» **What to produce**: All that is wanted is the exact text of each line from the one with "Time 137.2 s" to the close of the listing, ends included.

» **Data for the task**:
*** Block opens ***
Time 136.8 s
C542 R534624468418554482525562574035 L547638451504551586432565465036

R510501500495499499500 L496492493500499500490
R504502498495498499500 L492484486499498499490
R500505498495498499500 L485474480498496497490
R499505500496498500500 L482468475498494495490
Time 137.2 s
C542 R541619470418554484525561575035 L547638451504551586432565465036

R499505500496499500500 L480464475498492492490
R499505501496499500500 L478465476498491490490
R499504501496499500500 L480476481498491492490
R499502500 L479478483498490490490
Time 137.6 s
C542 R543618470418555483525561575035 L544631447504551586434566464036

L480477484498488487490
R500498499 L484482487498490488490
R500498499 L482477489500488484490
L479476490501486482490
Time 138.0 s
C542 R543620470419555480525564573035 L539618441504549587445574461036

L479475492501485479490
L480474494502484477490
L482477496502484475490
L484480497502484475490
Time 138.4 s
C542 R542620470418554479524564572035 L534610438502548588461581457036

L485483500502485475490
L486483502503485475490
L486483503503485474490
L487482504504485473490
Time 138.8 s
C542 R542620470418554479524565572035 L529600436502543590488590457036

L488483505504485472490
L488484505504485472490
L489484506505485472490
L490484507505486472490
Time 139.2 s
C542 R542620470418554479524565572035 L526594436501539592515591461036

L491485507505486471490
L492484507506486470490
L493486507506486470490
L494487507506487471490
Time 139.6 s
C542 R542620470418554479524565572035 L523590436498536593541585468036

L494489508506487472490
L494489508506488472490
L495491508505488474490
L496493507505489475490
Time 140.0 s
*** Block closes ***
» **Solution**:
Time 137.2 s
C542 R541619470418554484525561575035 L547638451504551586432565465036

R499505500496499500500 L480464475498492492490
R499505501496499500500 L478465476498491490490
R499504501496499500500 L480476481498491492490
R499502500 L479478483498490490490
Time 137.6 s
C542 R543618470418555483525561575035 L544631447504551586434566464036

L480477484498488487490
R500498499 L484482487498490488490
R500498499 L482477489500488484490
L479476490501486482490
Time 138.0 s
C542 R543620470419555480525564573035 L539618441504549587445574461036

L479475492501485479490
L480474494502484477490
L482477496502484475490
L484480497502484475490
Time 138.4 s
C542 R542620470418554479524564572035 L534610438502548588461581457036

L485483500502485475490
L486483502503485475490
L486483503503485474490
L487482504504485473490
Time 138.8 s
C542 R542620470418554479524565572035 L529600436502543590488590457036

L488483505504485472490
L488484505504485472490
L489484506505485472490
L490484507505486472490
Time 139.2 s
C542 R542620470418554479524565572035 L526594436501539592515591461036

L491485507505486471490
L492484507506486470490
L493486507506486470490
L494487507506487471490
Time 139.6 s
C542 R542620470418554479524565572035 L523590436498536593541585468036

L494489508506487472490
L494489508506488472490
L495491508505488474490
L496493507505489475490
Time 140.0 s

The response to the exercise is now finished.